Like a lightning bolt the report ripped asunder the silence, and the echoes clapped and reclapped from the cliffs. Sharp on the dying echoes Siena bellowed his war whoop, and it was the second time in a hundred years for foes to hear that terrible, long-drawn cry.

Then followed the shrill yells of Siena’s people: “Siena kills Baroma… Siena kills Baroma!”

In the din of confusion and terror when the Crees were lamenting the supposed death of Baroma and screaming in each other’s ears, “The Great Slave takes his freedom!” Siena ran to his people and, pointing to the north, drove them before him.

Single file, like a long line of flitting specters, they passed out of the fields into the forest. Siena kept close on their trail, ever looking backward, and ready with the shooting stick.

The roar of the stricken Crees softened in his ears and at last died away.

All night Siena hurried them northward and with every stride his heart beat higher.
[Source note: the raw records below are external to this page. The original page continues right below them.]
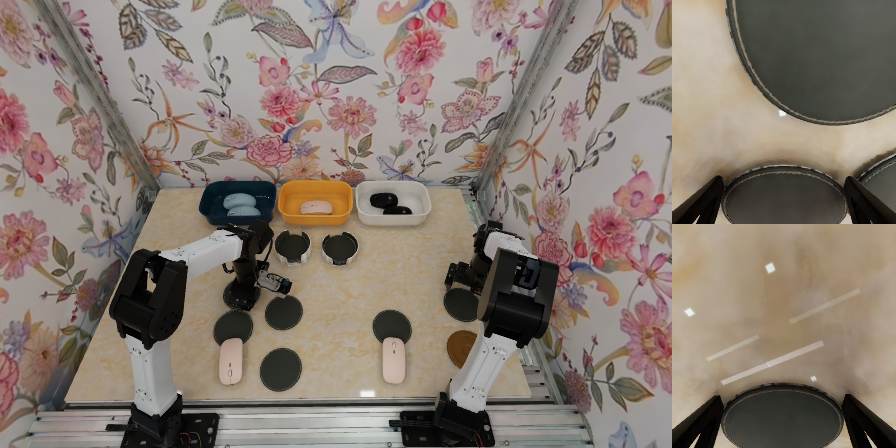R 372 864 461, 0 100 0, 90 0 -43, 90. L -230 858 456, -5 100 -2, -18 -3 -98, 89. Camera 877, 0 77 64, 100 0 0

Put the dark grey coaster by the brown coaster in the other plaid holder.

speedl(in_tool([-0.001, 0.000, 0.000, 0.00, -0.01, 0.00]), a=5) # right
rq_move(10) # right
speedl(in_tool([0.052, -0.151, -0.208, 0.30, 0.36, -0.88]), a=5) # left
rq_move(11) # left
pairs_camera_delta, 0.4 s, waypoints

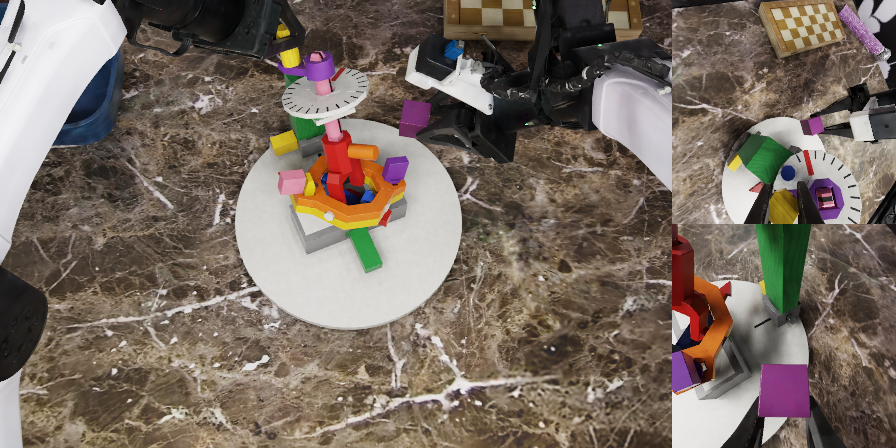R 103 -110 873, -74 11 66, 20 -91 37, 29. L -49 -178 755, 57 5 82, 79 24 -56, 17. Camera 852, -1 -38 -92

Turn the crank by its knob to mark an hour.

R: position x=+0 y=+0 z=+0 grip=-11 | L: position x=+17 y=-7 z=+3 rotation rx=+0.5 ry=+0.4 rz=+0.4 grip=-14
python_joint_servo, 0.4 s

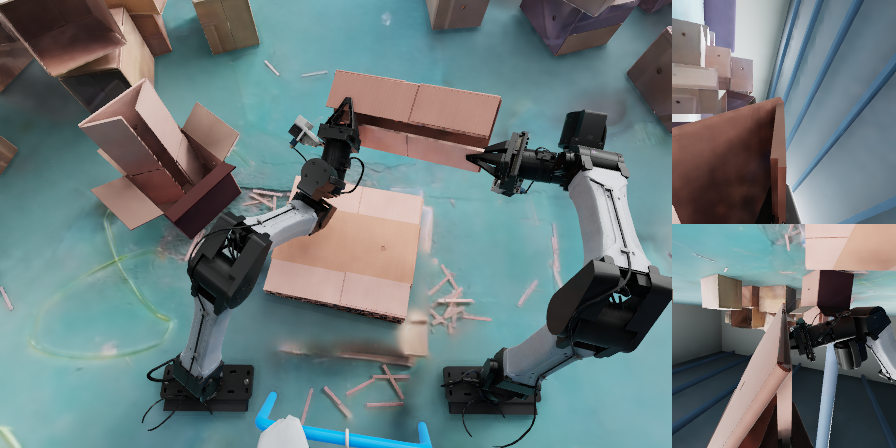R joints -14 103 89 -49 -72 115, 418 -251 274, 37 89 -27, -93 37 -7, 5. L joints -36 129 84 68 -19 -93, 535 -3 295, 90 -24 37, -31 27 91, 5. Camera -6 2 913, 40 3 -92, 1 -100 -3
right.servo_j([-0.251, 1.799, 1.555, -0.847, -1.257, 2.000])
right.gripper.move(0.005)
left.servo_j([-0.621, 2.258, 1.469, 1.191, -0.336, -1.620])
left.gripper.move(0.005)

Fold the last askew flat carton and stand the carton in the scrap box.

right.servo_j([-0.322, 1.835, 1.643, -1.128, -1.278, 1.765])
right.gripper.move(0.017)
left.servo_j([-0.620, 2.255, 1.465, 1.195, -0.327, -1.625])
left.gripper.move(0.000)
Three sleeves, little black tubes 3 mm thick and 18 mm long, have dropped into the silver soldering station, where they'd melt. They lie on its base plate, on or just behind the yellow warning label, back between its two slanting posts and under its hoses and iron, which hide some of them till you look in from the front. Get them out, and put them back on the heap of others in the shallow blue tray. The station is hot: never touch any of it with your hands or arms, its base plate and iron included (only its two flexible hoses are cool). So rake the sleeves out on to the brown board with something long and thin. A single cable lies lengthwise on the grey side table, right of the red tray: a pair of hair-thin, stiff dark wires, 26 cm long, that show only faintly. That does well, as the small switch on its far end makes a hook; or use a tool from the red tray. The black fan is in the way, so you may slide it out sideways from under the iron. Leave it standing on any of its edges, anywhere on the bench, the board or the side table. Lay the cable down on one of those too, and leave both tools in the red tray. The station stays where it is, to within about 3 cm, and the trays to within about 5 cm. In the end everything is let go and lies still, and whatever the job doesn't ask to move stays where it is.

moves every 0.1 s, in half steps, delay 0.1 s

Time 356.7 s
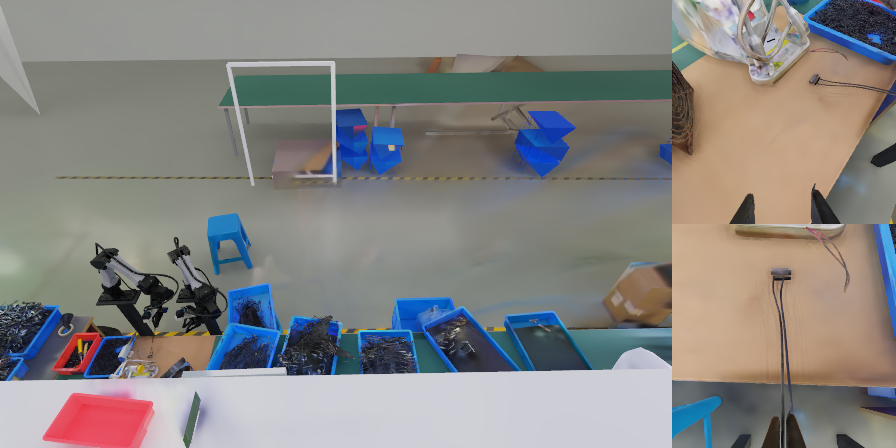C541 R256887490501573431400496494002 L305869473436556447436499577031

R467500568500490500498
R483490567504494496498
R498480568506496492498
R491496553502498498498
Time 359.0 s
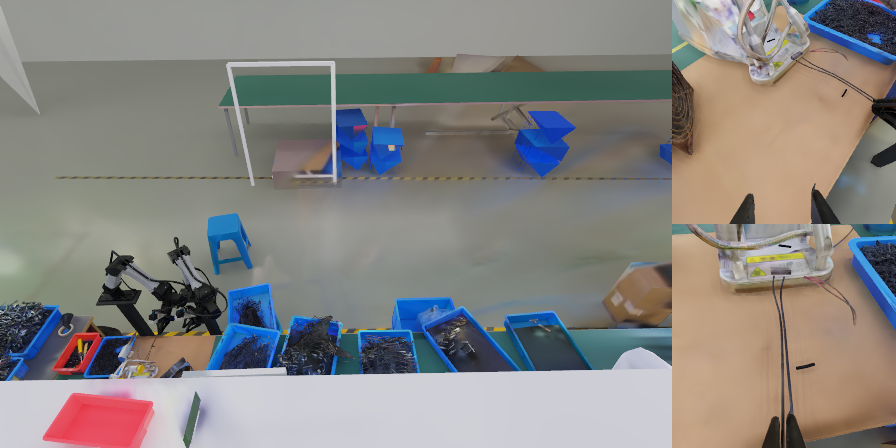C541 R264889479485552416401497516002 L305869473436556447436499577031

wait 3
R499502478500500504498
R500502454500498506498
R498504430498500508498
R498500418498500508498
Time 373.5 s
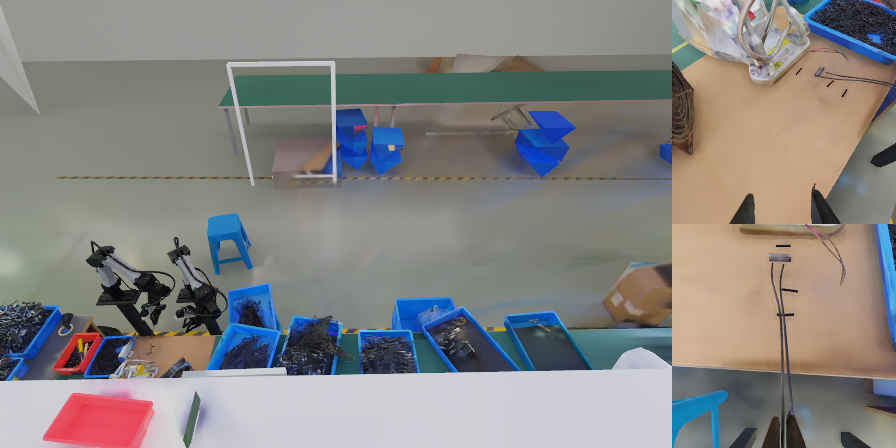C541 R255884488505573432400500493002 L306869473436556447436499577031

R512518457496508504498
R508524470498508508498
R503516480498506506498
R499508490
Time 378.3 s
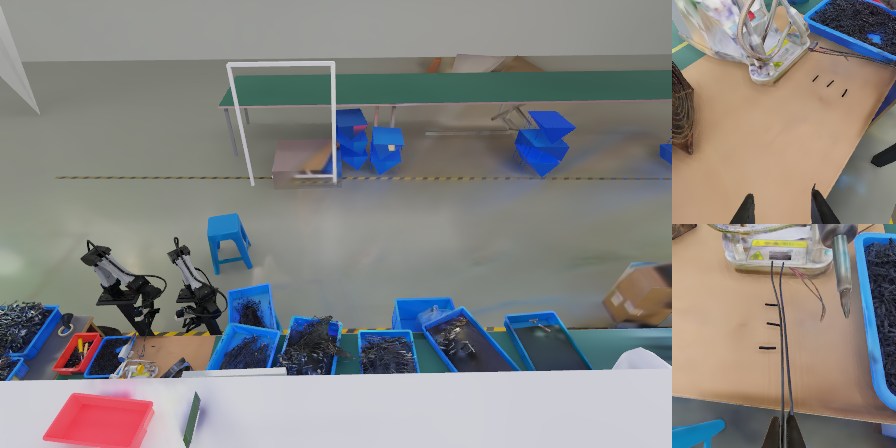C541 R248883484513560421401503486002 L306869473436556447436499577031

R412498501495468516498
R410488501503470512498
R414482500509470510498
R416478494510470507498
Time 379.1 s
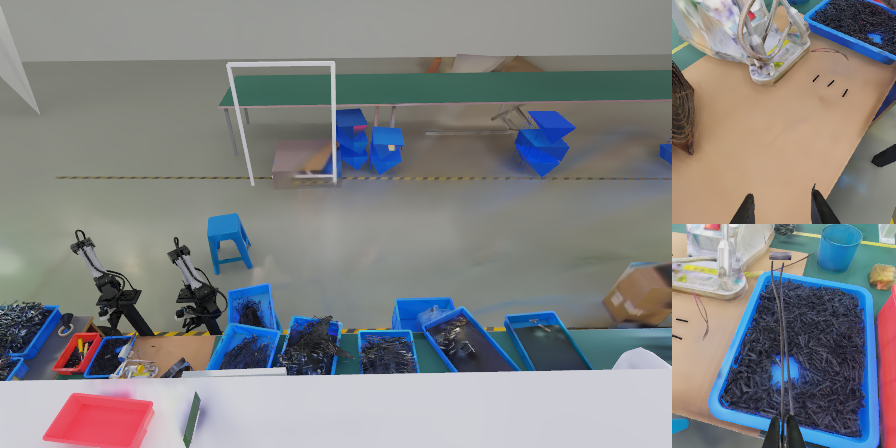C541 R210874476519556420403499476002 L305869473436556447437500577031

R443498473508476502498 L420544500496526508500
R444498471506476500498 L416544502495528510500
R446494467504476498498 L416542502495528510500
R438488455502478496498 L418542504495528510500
Only he was troubled by a sound like the voice that came to him on the wind.

But the wind was now blowing in his face, and the sound appeared to be at his back. It followed on his trail as had the step of destiny. When he strained his ears he could not hear it, yet when he had gone on swiftly, persuaded it was only fancy, then the voice that was not a voice came haunting him.

In the gray dawn Siena halted on the far side of a gray flat and peered through the mists on his back trail. Something moved out among the shadows, a gray shape that crept slowly, uttering a mournful cry.

“Siena is trailed by a wolf,” muttered the chief.

Yet he waited, and saw that the wolf was an Indian. He raised the fatal shooting stick.

As the Indian staggered forward, Siena recognized the robe of silver fox and marten, his gift to Emihiyah. He laughed in mockery. It was a Cree trick. Tillimanqua had led the pursuit disguised in his sister’s robe. Baroma would find his son dead on the Great Slave’s trail.

“Siena!” came the strange, low cry.

It was the cry that had haunted him like the voice on the wind. He leaped as a bounding deer.

Out of the gray fog burned dusky eyes half-veiled by dusky hair, and little hands that he knew wavered as fluttering leaves. “Emihiyah comes,” she said.

“Siena waits,” he replied.

Far to the northward he led his bride and his people, far beyond the old home on the green-white, thundering Athabasca, god-forsaken river; and there, on the lonely shores of an inland sea, he fathered the Great Slave Tribe.